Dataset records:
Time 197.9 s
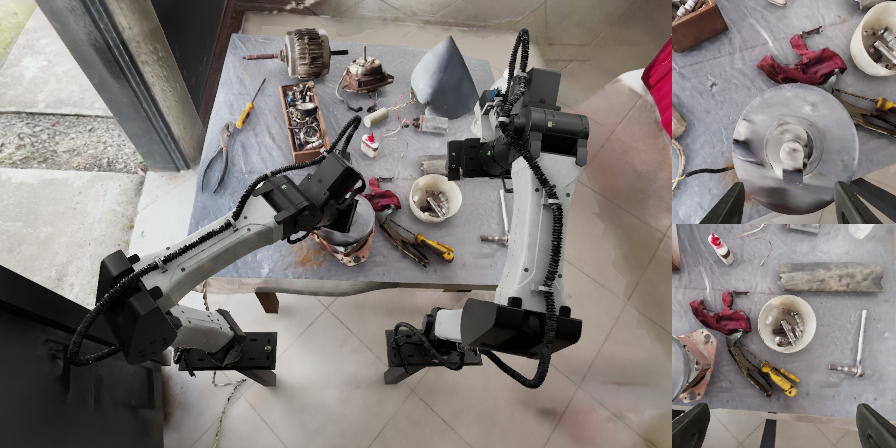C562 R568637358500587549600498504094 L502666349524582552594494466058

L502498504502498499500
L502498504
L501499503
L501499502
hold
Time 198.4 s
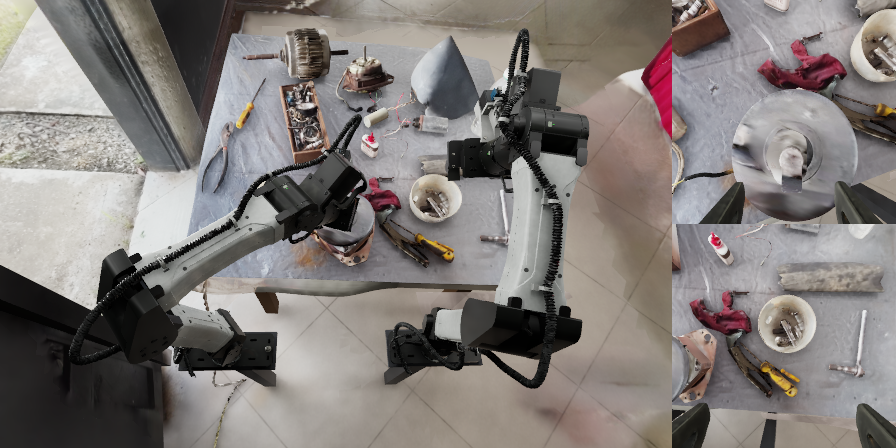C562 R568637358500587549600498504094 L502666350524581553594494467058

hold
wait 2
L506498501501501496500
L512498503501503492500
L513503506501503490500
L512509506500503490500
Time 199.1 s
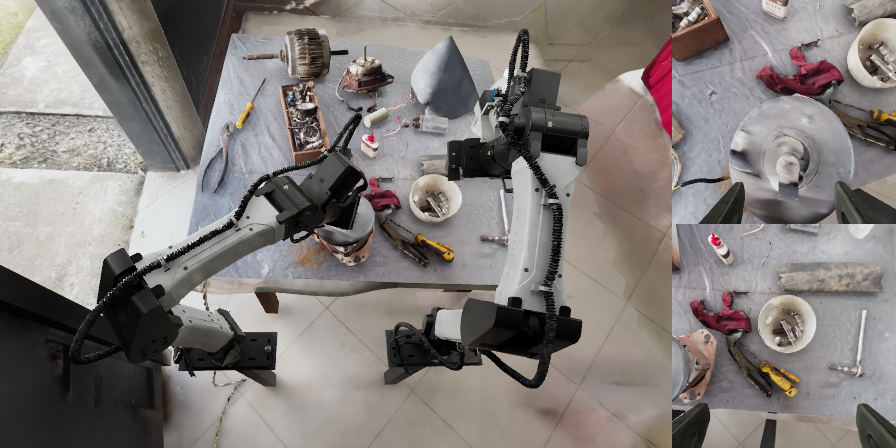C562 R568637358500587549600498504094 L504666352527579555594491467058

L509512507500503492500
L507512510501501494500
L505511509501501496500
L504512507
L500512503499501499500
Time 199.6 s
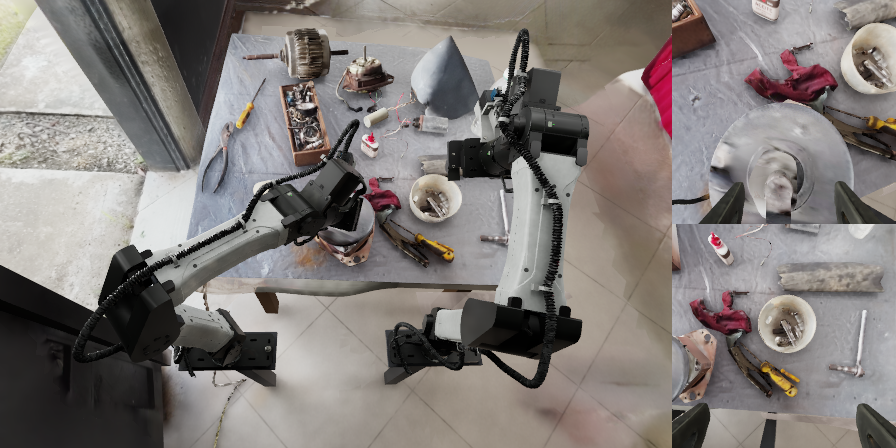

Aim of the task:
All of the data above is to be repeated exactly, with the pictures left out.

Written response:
Time 197.9 s
C562 R568637358500587549600498504094 L502666349524582552594494466058

L502498504502498499500
L502498504
L501499503
L501499502
hold
Time 198.4 s
C562 R568637358500587549600498504094 L502666350524581553594494467058

hold
wait 2
L506498501501501496500
L512498503501503492500
L513503506501503490500
L512509506500503490500
Time 199.1 s
C562 R568637358500587549600498504094 L504666352527579555594491467058

L509512507500503492500
L507512510501501494500
L505511509501501496500
L504512507
L500512503499501499500
Time 199.6 s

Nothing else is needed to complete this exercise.